When should Win32/WinAPI types be used vs. Standard C types?

I'm late to the Win32 party and there's a sea of functions such as _tprintf, TEXT(), there are also libraries like strsafe.h which have such functions like StringCchCopy(), StringCchLength(), etc.. Basically, Win32 API introduces a bunch of extra functions and types on top of C which can be confusing to a C programmer who hasn't worked with Win32 much. I do not have a problem finding the definitions of these types and functions on MSDN. However, I do have a problem finding guidelines on when and why they should be used.
I have 2 questions:
How important is it to use all of these types and special functions which Microsoft has provided on top of standard C when programming with Win32? Is it considered good practice to do away with all standard C functions and types and use entirely Microsoft wrappers?
Is it okay to mix standard C functions in with these Microsoft types and functions?
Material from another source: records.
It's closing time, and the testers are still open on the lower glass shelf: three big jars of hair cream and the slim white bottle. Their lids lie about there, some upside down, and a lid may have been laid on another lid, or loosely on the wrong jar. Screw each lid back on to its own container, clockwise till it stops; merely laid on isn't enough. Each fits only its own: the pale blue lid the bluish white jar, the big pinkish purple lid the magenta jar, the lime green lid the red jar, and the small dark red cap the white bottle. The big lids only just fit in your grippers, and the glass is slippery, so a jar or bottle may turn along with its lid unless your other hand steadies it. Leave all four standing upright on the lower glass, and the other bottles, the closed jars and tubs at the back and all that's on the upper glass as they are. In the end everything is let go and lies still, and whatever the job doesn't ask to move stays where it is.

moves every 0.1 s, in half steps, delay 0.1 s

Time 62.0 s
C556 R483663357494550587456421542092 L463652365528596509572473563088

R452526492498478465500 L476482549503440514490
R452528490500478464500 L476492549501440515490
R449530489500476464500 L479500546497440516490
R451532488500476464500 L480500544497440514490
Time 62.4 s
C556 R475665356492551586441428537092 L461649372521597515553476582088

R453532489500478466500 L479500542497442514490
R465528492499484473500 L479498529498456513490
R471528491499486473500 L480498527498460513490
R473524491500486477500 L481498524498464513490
For example, to use malloc() instead of HeapAlloc(), or to use printf() instead of _tprintf() and etc...?
I have a copy of Charles Petzold's Programming Windows Fifth Edition book but it mostly covers GUI stuff and not a lot of the remainder of the API.
There are actually 3 questions here, the ones you explicitly asked, and the one you didn't. Let's get that last one out of the way first, as it tends to cause the most confusion:
What are those _t-extensions offered by the Microsoft-provided CRT?
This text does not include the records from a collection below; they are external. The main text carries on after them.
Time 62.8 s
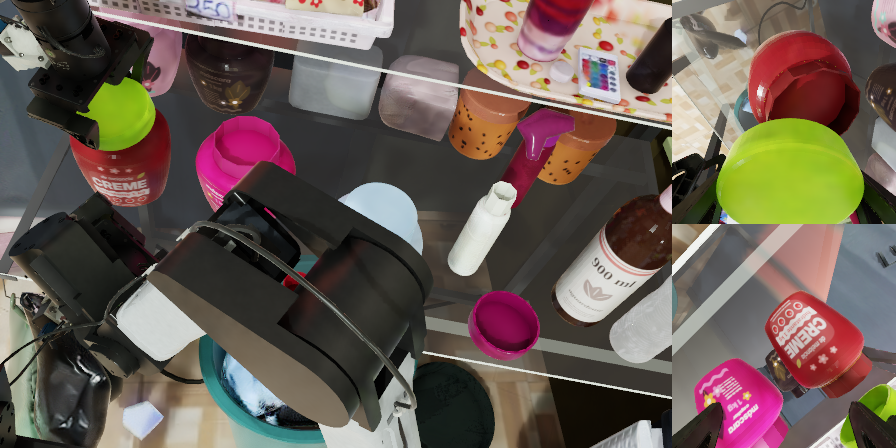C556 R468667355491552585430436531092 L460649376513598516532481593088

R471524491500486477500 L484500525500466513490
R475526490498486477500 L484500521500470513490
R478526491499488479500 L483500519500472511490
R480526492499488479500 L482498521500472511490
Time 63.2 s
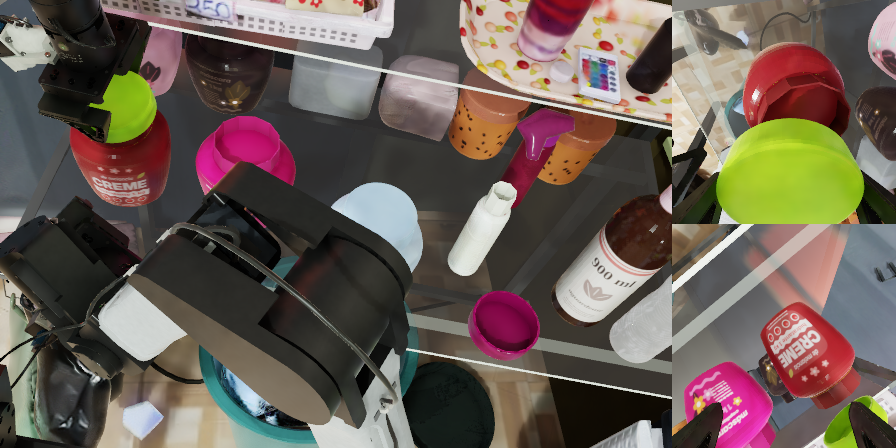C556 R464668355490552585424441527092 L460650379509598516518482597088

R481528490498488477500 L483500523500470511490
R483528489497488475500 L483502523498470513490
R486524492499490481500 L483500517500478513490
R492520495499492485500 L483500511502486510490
They are generic-text mappings, introduced to make it possible to write code that targets both ANSI-based systems (Win9x) as well as Unicode-based systems (Windows NT). They are macros that expand to the actual function calls, based on the _UNICODE and _MBCS preprocessor symbols. For example, the symbol _tprintf expands to either printf or wprintf.
Likewise, the Windows API provides both ANSI and Unicode versions of the API calls. They, too, are preprocessor macros that expand to the actual API call, depending on the preprocessor symbol UNICODE. For example, the CreateFile symbol expands to CreateFileA or CreateFileW.
Generic-text mappings haven't been useful in the past two decades. Today, simply use the Unicode versions of the CRT and API calls (e.g. wprintf and CreateFileW). You can define _UNICODE and UNICODE for good measure, too, so that you don't accidentally call an ANSI version.
there are also libraries like strsafe.h which have such functions like StringCchCopy(), StringCchLength()
Those are safe variants of the CRT string manipulation calls. They are safer than e.g. strcpy by providing the buffer size of the destination, similar to strncpy. The latter, however, suffers from an awkward design decision, that causes the destination buffer to not get zero-terminated, in case the source won't fit. StringCchCopy will always zero-terminate the destination buffer, and thus provides additional safety over the CRT implementations. (Note: C11 introduces safe variants, e.g. strncpy_s, that will always zero-terminate the destination array, in case the input is valid. They also validate the input, calling the currently installed constraint handler when validation fails, thus providing even stronger safety than the strsafe.h implementations. The bounds-checked implementations are a conditional feature of C11.)
How important is it to use all of these types and special functions which Microsoft has provided on top of standard C when programming with Win32? Is it considered good practice to do away with all standard C functions and types and use entirely Microsoft wrappers?
It is not important at all. You can use whichever is more suitable in your scenario. If in doubt, writing portable (i.e. Standard C) code is generally preferable. You only ever want to call the Windows API calls, if you need the additional control they offer (e.g. HeapAlloc allows more control over the allocation than malloc does; likewise CreateFile provides more options than fopen).
Is it okay to mix standard C functions in with these Microsoft types and functions? For example, to use malloc() instead of HeapAlloc(), or to use printf() instead of _tprintf() and etc...?
In general, yes, as long as you match those calls: HeapFree what you HeapAlloc, free what you malloc. You must not mix HeapAlloc and free, for example. In case a Windows API call requires special memory management functions to be used, it is explicitly pointed out in the documentation. For example, if FormatMessage is requested to allocate the buffer to return data, it must be freed using LocalFree. If you do not request the API to allocate a buffer, you can pass in a buffer allocated any way you like (malloc, HeapAlloc, IMalloc::Alloc, etc.).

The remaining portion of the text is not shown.